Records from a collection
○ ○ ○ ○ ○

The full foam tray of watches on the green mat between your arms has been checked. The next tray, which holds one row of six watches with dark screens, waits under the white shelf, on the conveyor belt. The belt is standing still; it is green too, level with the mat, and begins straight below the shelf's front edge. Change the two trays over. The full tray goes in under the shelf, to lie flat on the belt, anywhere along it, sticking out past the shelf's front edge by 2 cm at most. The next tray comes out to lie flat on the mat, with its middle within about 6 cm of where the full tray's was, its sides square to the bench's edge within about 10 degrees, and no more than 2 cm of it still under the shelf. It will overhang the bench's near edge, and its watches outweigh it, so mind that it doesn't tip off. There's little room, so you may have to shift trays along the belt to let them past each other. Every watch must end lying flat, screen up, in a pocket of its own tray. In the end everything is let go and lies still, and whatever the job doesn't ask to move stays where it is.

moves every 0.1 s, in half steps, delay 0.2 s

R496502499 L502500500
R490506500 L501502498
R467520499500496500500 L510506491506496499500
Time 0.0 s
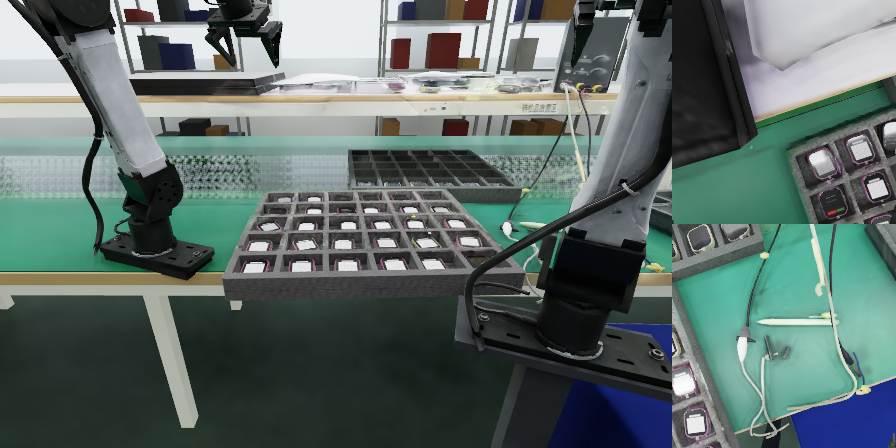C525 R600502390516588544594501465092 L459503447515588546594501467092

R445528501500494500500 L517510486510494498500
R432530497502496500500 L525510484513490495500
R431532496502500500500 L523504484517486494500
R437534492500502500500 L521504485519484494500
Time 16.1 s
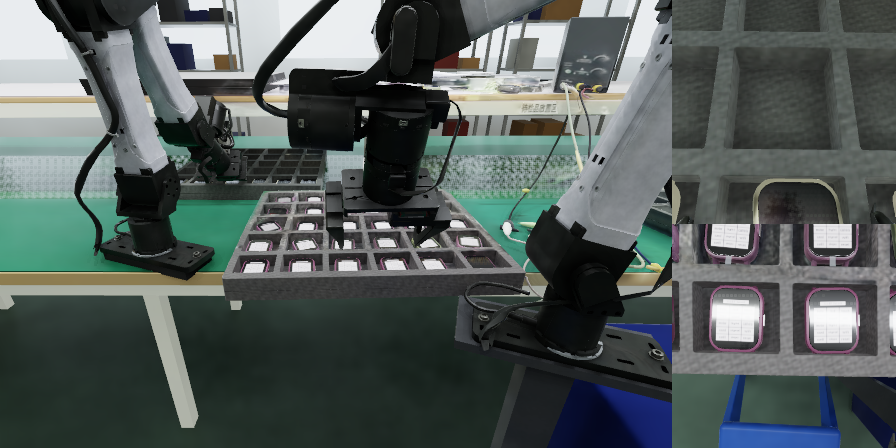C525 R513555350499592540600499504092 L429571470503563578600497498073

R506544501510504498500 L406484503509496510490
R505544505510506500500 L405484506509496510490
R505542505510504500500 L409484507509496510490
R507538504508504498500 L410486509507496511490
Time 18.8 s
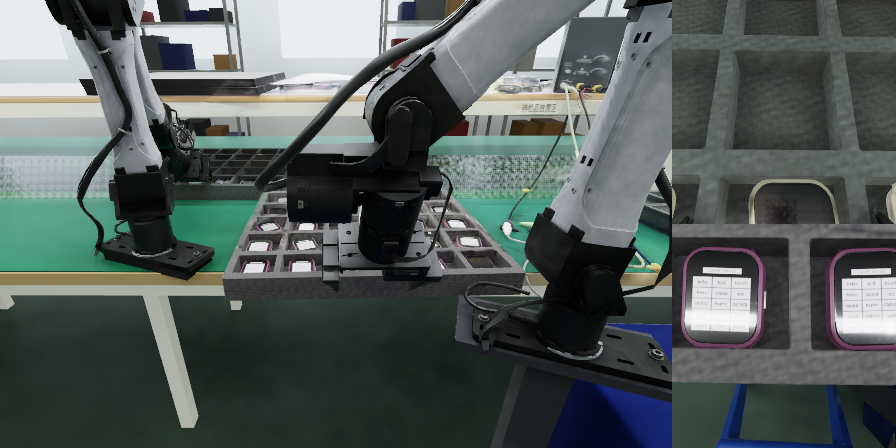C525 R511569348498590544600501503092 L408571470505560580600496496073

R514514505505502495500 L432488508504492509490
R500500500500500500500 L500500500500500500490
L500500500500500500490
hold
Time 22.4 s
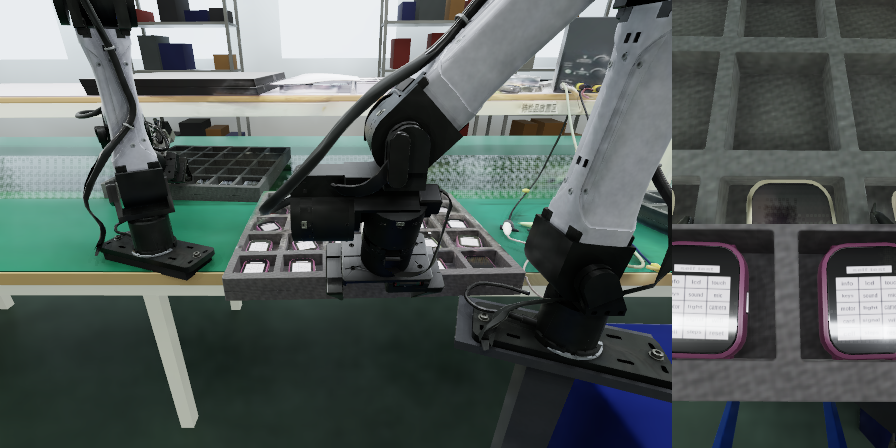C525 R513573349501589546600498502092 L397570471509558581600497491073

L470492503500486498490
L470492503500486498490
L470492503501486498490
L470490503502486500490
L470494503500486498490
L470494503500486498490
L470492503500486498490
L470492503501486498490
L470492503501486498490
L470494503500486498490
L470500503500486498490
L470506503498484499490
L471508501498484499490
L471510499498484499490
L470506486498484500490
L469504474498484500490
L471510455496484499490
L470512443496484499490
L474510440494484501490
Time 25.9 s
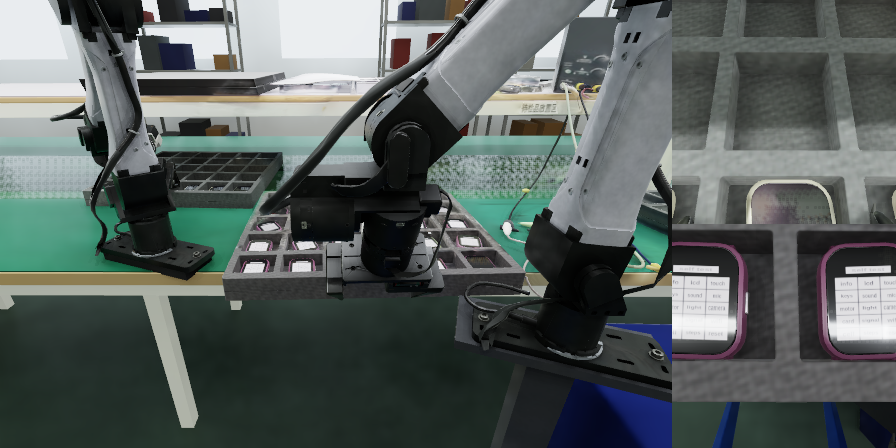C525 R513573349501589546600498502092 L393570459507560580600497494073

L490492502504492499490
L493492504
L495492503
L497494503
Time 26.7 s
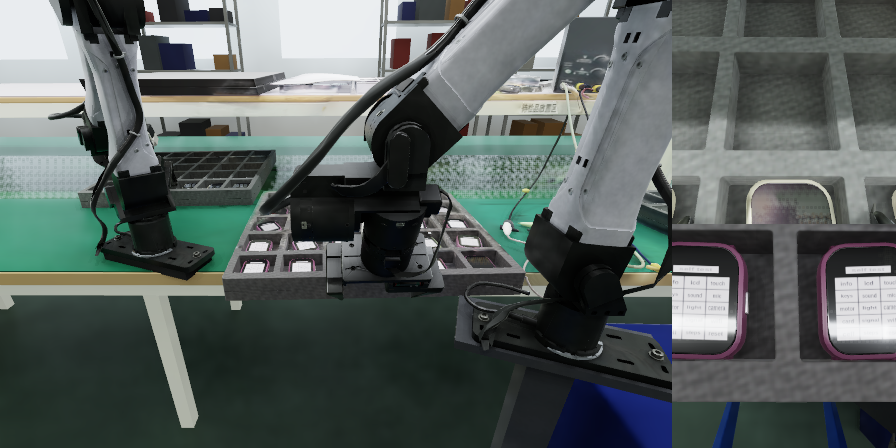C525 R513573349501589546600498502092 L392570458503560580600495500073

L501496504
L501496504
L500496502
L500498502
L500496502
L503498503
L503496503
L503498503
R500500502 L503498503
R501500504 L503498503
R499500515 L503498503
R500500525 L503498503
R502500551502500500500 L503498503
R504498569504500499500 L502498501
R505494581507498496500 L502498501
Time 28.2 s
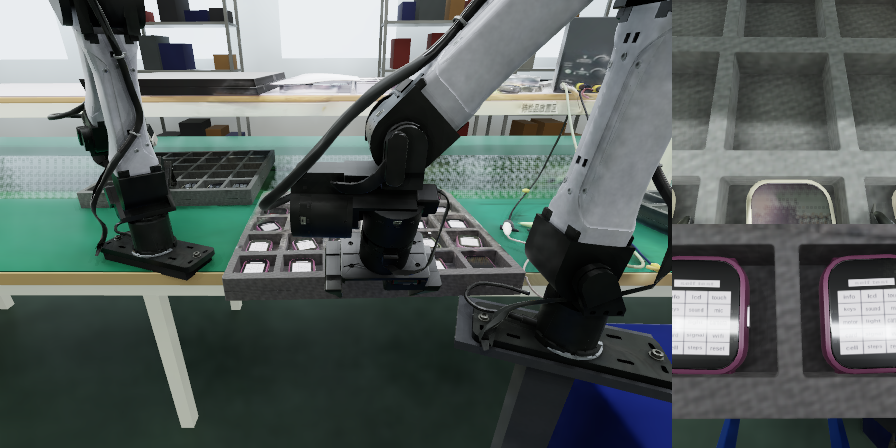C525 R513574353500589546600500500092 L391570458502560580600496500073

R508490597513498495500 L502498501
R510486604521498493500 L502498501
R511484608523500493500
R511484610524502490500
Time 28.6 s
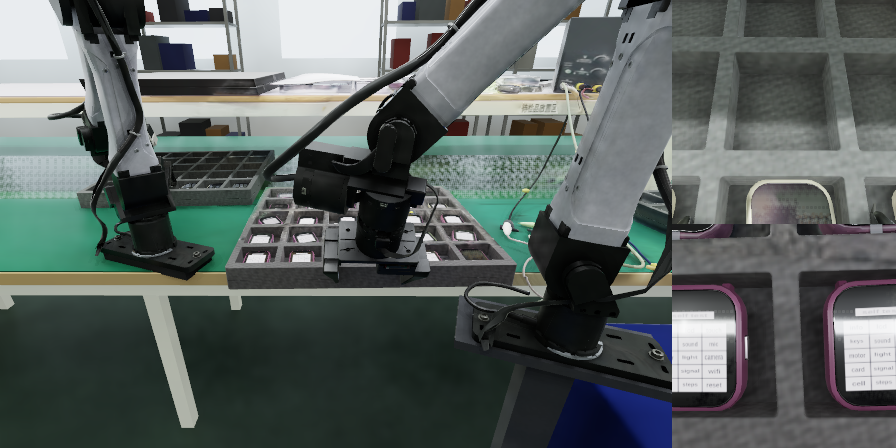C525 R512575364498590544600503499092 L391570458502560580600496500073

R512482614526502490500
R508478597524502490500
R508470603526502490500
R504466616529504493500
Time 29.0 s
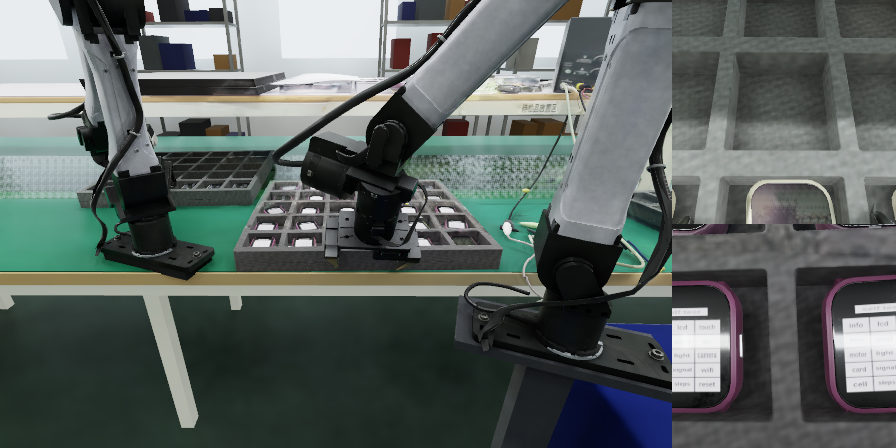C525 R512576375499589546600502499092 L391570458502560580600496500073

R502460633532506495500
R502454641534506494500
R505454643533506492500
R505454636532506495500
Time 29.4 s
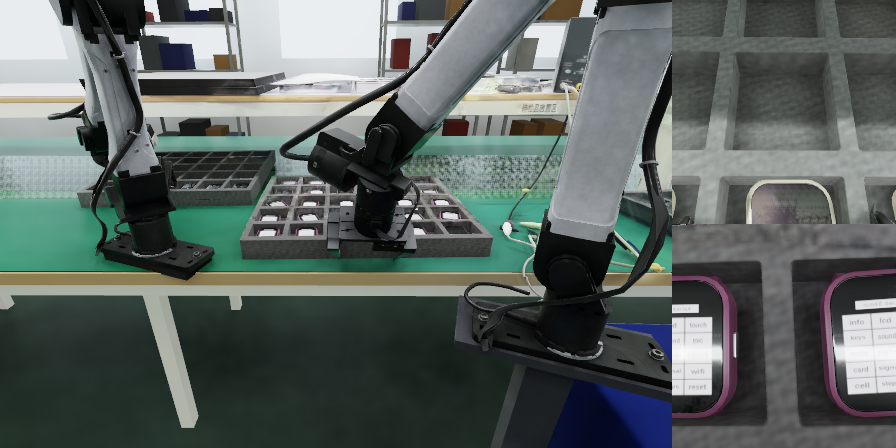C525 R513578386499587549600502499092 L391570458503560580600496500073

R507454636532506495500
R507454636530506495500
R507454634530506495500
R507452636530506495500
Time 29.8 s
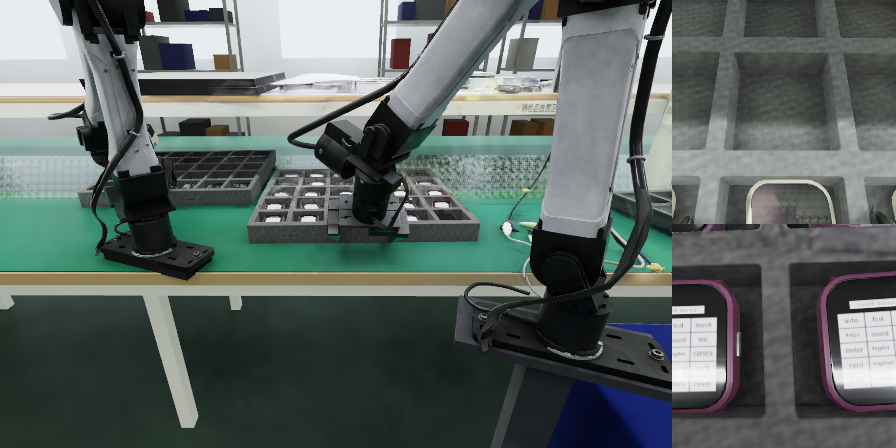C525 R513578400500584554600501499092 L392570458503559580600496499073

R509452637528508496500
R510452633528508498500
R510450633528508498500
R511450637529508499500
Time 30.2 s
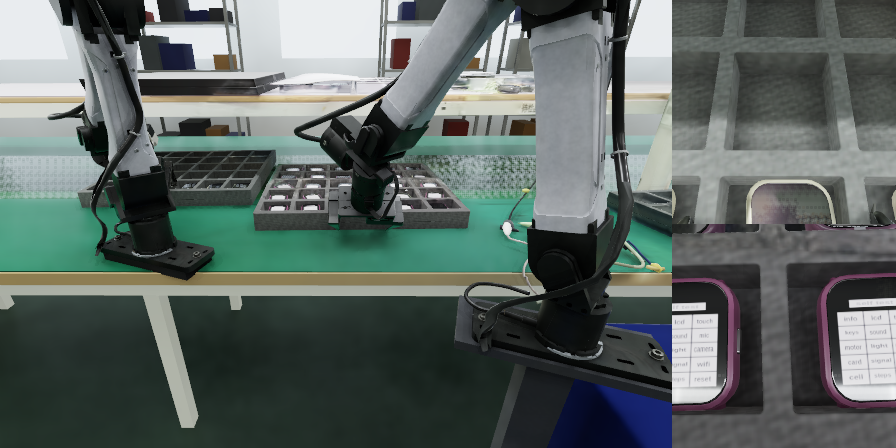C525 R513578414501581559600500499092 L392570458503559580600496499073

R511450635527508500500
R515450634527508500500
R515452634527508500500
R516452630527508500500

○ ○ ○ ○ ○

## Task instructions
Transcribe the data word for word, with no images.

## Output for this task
The full foam tray of watches on the green mat between your arms has been checked. The next tray, which holds one row of six watches with dark screens, waits under the white shelf, on the conveyor belt. The belt is standing still; it is green too, level with the mat, and begins straight below the shelf's front edge. Change the two trays over. The full tray goes in under the shelf, to lie flat on the belt, anywhere along it, sticking out past the shelf's front edge by 2 cm at most. The next tray comes out to lie flat on the mat, with its middle within about 6 cm of where the full tray's was, its sides square to the bench's edge within about 10 degrees, and no more than 2 cm of it still under the shelf. It will overhang the bench's near edge, and its watches outweigh it, so mind that it doesn't tip off. There's little room, so you may have to shift trays along the belt to let them past each other. Every watch must end lying flat, screen up, in a pocket of its own tray. In the end everything is let go and lies still, and whatever the job doesn't ask to move stays where it is.

moves every 0.1 s, in half steps, delay 0.2 s

R496502499 L502500500
R490506500 L501502498
R467520499500496500500 L510506491506496499500
Time 0.0 s
C525 R600502390516588544594501465092 L459503447515588546594501467092

R445528501500494500500 L517510486510494498500
R432530497502496500500 L525510484513490495500
R431532496502500500500 L523504484517486494500
R437534492500502500500 L521504485519484494500
Time 16.1 s
C525 R513555350499592540600499504092 L429571470503563578600497498073

R506544501510504498500 L406484503509496510490
R505544505510506500500 L405484506509496510490
R505542505510504500500 L409484507509496510490
R507538504508504498500 L410486509507496511490
Time 18.8 s
C525 R511569348498590544600501503092 L408571470505560580600496496073

R514514505505502495500 L432488508504492509490
R500500500500500500500 L500500500500500500490
L500500500500500500490
hold
Time 22.4 s
C525 R513573349501589546600498502092 L397570471509558581600497491073

L470492503500486498490
L470492503500486498490
L470492503501486498490
L470490503502486500490
L470494503500486498490
L470494503500486498490
L470492503500486498490
L470492503501486498490
L470492503501486498490
L470494503500486498490
L470500503500486498490
L470506503498484499490
L471508501498484499490
L471510499498484499490
L470506486498484500490
L469504474498484500490
L471510455496484499490
L470512443496484499490
L474510440494484501490
Time 25.9 s
C525 R513573349501589546600498502092 L393570459507560580600497494073

L490492502504492499490
L493492504
L495492503
L497494503
Time 26.7 s
C525 R513573349501589546600498502092 L392570458503560580600495500073

L501496504
L501496504
L500496502
L500498502
L500496502
L503498503
L503496503
L503498503
R500500502 L503498503
R501500504 L503498503
R499500515 L503498503
R500500525 L503498503
R502500551502500500500 L503498503
R504498569504500499500 L502498501
R505494581507498496500 L502498501
Time 28.2 s
C525 R513574353500589546600500500092 L391570458502560580600496500073

R508490597513498495500 L502498501
R510486604521498493500 L502498501
R511484608523500493500
R511484610524502490500
Time 28.6 s
C525 R512575364498590544600503499092 L391570458502560580600496500073

R512482614526502490500
R508478597524502490500
R508470603526502490500
R504466616529504493500
Time 29.0 s
C525 R512576375499589546600502499092 L391570458502560580600496500073

R502460633532506495500
R502454641534506494500
R505454643533506492500
R505454636532506495500
Time 29.4 s
C525 R513578386499587549600502499092 L391570458503560580600496500073

R507454636532506495500
R507454636530506495500
R507454634530506495500
R507452636530506495500
Time 29.8 s
C525 R513578400500584554600501499092 L392570458503559580600496499073

R509452637528508496500
R510452633528508498500
R510450633528508498500
R511450637529508499500
Time 30.2 s
C525 R513578414501581559600500499092 L392570458503559580600496499073

R511450635527508500500
R515450634527508500500
R515452634527508500500
R516452630527508500500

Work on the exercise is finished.